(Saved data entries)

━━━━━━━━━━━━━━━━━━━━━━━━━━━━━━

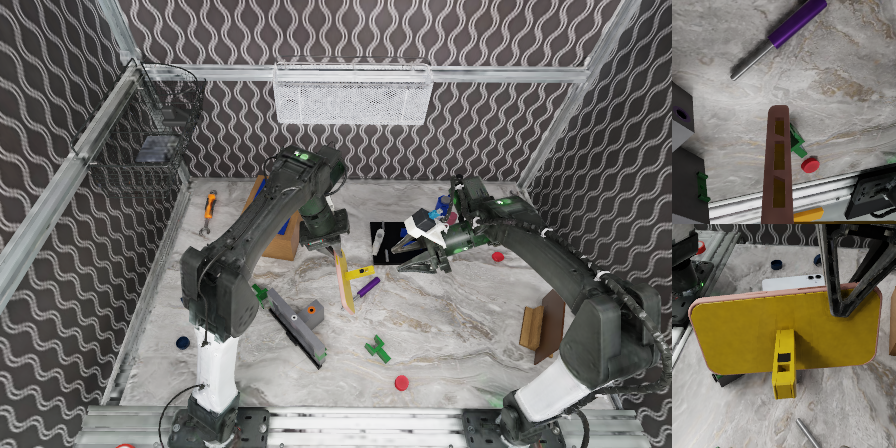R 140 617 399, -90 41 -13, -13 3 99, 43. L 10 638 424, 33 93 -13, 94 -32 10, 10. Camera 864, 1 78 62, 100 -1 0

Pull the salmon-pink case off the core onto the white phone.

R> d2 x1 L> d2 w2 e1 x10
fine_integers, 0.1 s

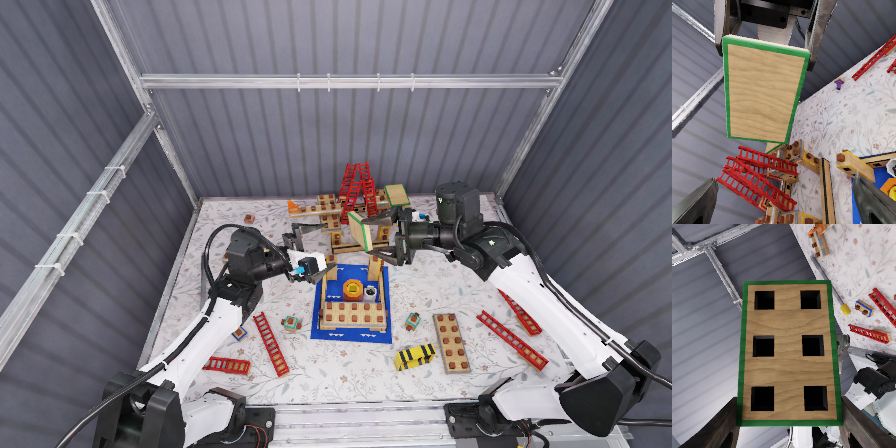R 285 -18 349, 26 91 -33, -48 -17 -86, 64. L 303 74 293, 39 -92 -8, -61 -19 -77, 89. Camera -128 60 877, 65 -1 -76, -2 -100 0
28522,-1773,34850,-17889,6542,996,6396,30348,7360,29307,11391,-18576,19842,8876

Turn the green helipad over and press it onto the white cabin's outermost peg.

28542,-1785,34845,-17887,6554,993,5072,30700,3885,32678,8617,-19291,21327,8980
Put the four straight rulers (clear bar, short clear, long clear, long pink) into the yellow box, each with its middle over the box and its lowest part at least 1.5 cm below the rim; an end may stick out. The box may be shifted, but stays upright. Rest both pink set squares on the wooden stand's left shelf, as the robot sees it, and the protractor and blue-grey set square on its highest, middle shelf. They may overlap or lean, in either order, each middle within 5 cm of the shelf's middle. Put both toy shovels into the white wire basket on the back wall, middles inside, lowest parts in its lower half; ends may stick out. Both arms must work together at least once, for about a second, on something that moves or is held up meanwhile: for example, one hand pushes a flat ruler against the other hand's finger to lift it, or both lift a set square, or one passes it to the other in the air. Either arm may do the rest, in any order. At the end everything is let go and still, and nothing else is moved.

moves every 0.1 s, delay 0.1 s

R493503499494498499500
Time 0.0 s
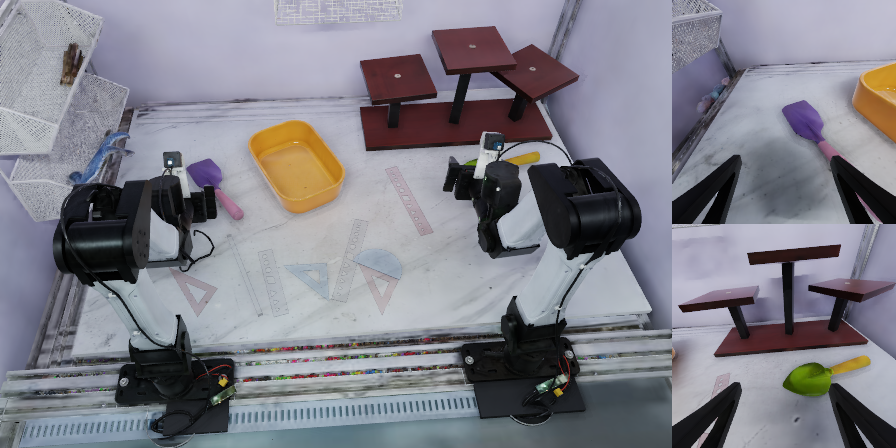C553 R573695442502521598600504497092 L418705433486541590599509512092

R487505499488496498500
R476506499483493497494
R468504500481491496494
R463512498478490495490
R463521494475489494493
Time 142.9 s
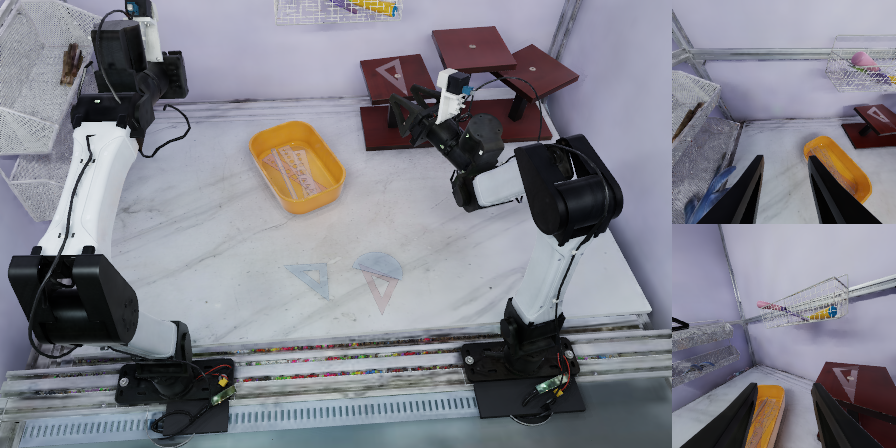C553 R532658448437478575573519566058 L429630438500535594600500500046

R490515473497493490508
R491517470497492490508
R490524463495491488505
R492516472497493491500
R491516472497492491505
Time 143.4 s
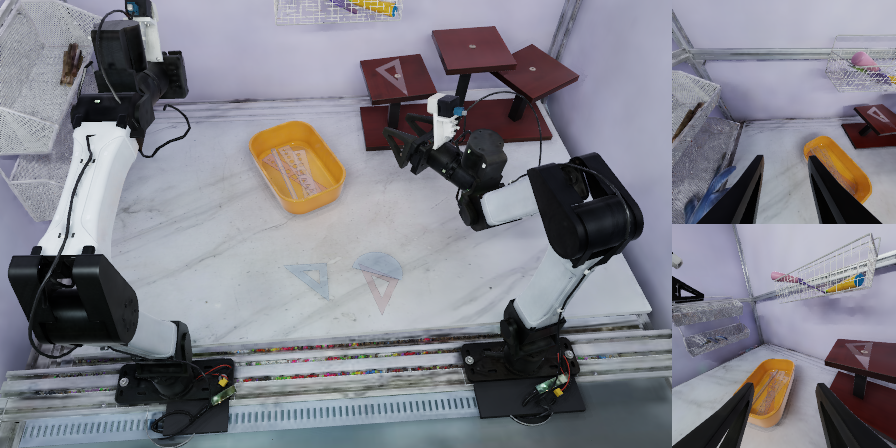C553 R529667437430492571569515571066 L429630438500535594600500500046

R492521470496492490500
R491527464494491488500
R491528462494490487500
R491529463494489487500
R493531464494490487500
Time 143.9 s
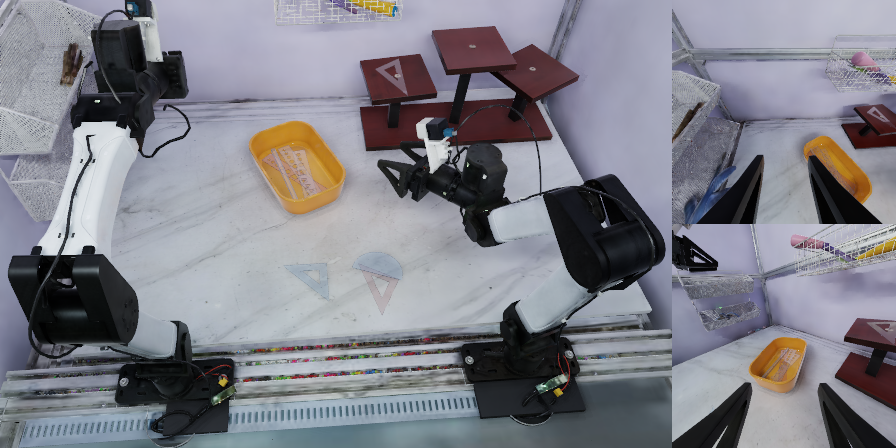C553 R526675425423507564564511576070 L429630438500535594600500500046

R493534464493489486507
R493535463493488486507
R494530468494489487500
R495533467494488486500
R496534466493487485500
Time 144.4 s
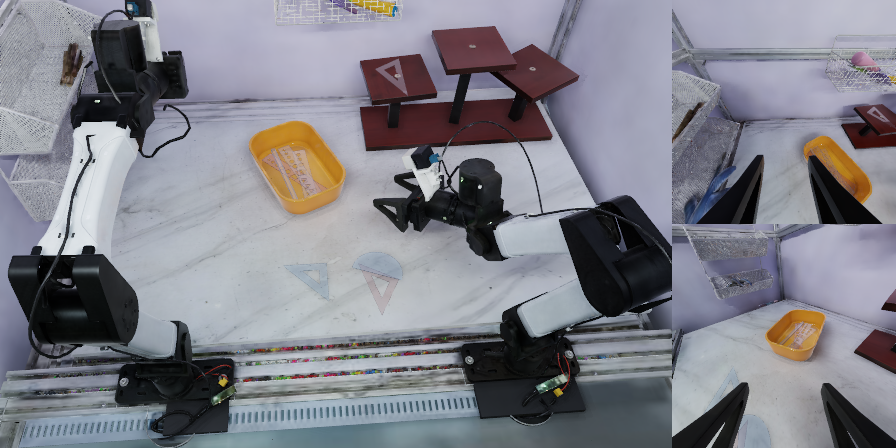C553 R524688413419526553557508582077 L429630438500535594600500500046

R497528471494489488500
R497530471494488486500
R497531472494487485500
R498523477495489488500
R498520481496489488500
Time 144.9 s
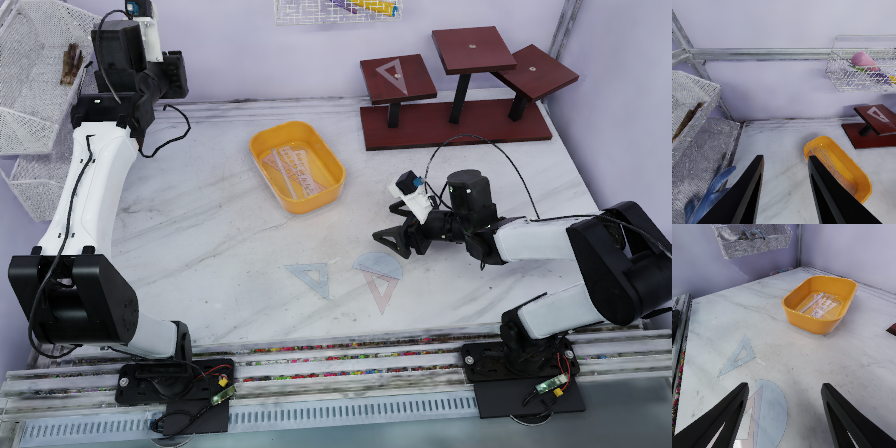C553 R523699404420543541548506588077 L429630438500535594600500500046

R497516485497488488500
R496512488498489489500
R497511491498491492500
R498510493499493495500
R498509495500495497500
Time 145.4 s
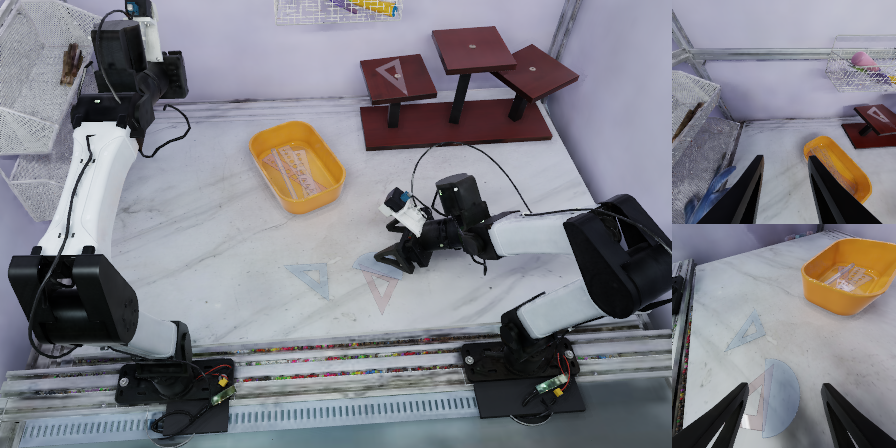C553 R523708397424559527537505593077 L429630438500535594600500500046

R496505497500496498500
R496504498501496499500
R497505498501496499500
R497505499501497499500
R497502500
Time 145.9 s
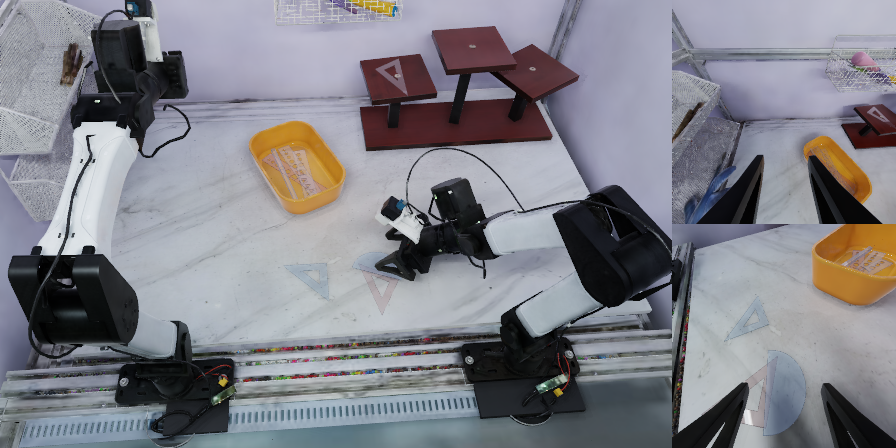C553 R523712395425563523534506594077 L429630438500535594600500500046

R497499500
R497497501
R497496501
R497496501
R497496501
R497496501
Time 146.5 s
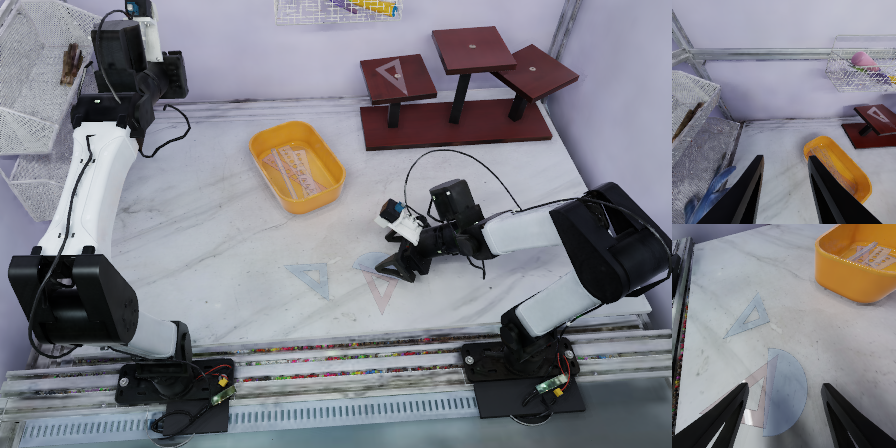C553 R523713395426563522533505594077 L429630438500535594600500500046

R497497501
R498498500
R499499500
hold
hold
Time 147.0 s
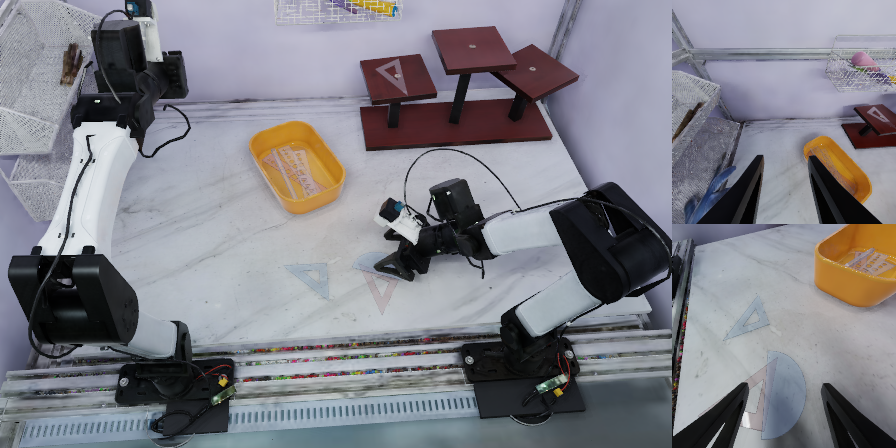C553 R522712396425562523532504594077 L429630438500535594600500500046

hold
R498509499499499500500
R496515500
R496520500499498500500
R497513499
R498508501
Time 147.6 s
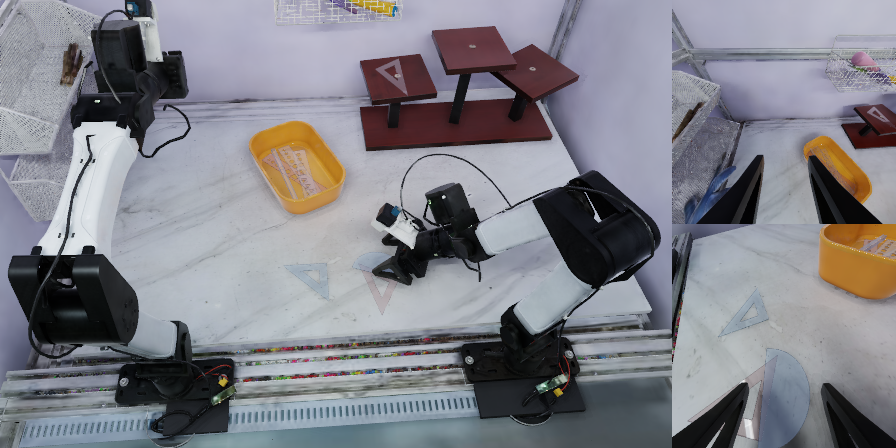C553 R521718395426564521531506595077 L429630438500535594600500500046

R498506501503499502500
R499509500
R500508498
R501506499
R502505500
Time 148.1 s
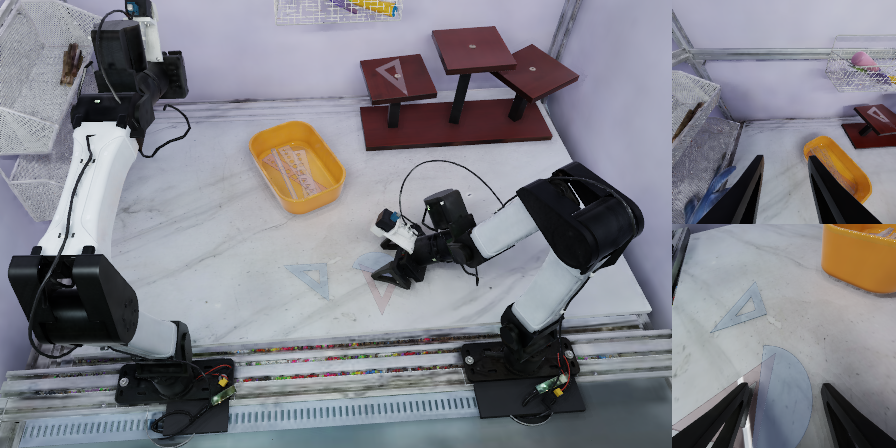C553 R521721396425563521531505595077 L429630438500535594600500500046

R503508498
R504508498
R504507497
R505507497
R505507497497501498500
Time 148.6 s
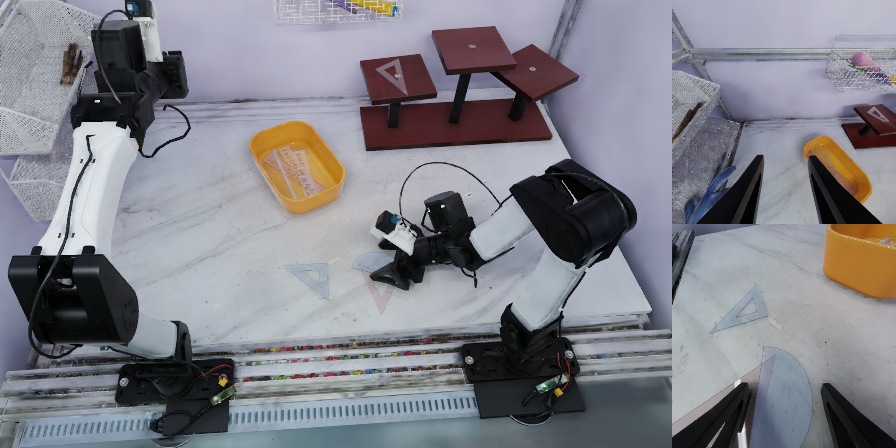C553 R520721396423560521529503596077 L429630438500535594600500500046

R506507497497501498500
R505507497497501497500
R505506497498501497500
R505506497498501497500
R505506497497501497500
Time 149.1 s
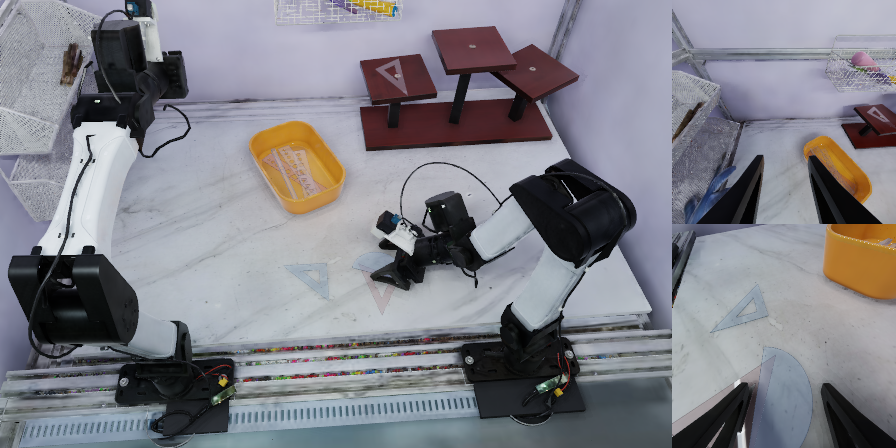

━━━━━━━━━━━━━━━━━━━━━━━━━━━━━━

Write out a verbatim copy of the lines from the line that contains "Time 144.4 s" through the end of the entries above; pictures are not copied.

Time 144.4 s
C553 R524688413419526553557508582077 L429630438500535594600500500046

R497528471494489488500
R497530471494488486500
R497531472494487485500
R498523477495489488500
R498520481496489488500
Time 144.9 s
C553 R523699404420543541548506588077 L429630438500535594600500500046

R497516485497488488500
R496512488498489489500
R497511491498491492500
R498510493499493495500
R498509495500495497500
Time 145.4 s
C553 R523708397424559527537505593077 L429630438500535594600500500046

R496505497500496498500
R496504498501496499500
R497505498501496499500
R497505499501497499500
R497502500
Time 145.9 s
C553 R523712395425563523534506594077 L429630438500535594600500500046

R497499500
R497497501
R497496501
R497496501
R497496501
R497496501
Time 146.5 s
C553 R523713395426563522533505594077 L429630438500535594600500500046

R497497501
R498498500
R499499500
hold
hold
Time 147.0 s
C553 R522712396425562523532504594077 L429630438500535594600500500046

hold
R498509499499499500500
R496515500
R496520500499498500500
R497513499
R498508501
Time 147.6 s
C553 R521718395426564521531506595077 L429630438500535594600500500046

R498506501503499502500
R499509500
R500508498
R501506499
R502505500
Time 148.1 s
C553 R521721396425563521531505595077 L429630438500535594600500500046

R503508498
R504508498
R504507497
R505507497
R505507497497501498500
Time 148.6 s
C553 R520721396423560521529503596077 L429630438500535594600500500046

R506507497497501498500
R505507497497501497500
R505506497498501497500
R505506497498501497500
R505506497497501497500
Time 149.1 s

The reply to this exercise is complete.